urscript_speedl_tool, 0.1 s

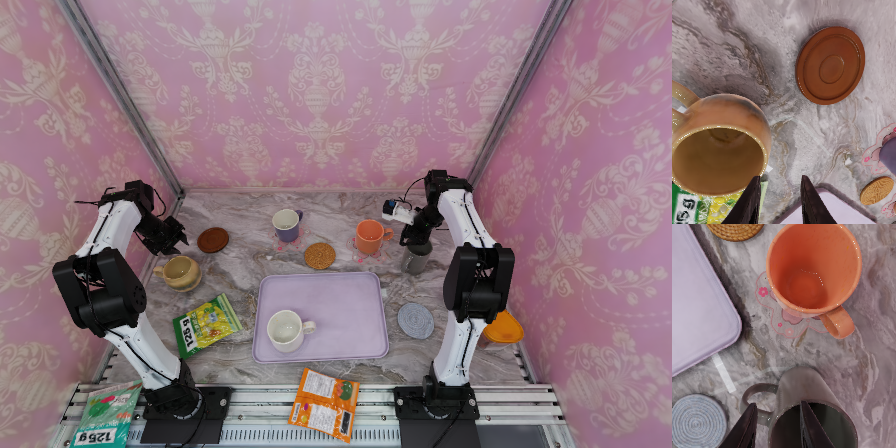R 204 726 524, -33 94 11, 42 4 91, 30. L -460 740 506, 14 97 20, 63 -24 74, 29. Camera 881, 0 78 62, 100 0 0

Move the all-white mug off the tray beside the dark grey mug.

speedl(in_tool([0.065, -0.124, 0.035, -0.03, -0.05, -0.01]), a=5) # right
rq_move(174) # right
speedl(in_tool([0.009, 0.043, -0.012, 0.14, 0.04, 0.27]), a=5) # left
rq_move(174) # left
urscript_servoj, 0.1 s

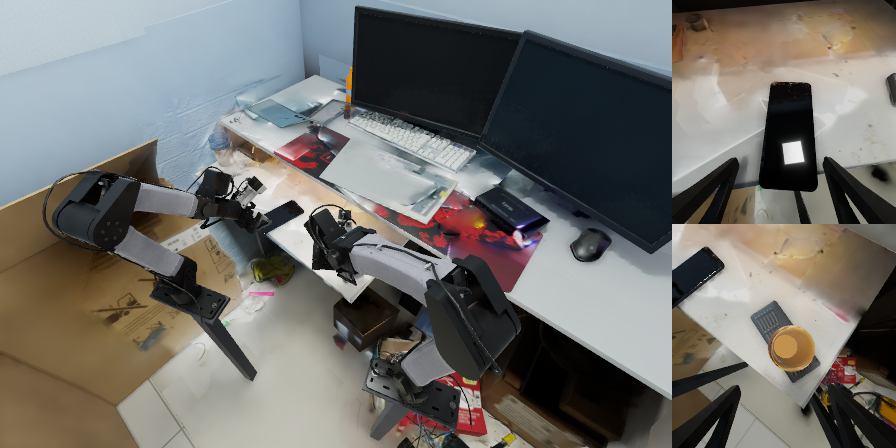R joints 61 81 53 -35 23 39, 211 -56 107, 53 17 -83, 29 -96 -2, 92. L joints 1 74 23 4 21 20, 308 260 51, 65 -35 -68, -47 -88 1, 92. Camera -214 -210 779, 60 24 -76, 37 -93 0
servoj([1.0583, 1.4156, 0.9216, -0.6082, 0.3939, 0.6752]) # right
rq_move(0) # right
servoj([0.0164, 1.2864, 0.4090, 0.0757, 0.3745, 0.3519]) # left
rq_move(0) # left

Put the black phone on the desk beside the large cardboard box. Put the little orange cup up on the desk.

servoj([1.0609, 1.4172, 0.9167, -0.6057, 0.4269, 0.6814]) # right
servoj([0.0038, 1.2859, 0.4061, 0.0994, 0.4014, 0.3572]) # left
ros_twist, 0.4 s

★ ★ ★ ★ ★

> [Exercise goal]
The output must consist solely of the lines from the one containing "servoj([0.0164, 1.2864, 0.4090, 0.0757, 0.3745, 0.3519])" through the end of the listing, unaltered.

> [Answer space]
servoj([0.0164, 1.2864, 0.4090, 0.0757, 0.3745, 0.3519]) # left
rq_move(0) # left

Put the black phone on the desk beside the large cardboard box. Put the little orange cup up on the desk.

servoj([1.0609, 1.4172, 0.9167, -0.6057, 0.4269, 0.6814]) # right
servoj([0.0038, 1.2859, 0.4061, 0.0994, 0.4014, 0.3572]) # left
ros_twist, 0.4 s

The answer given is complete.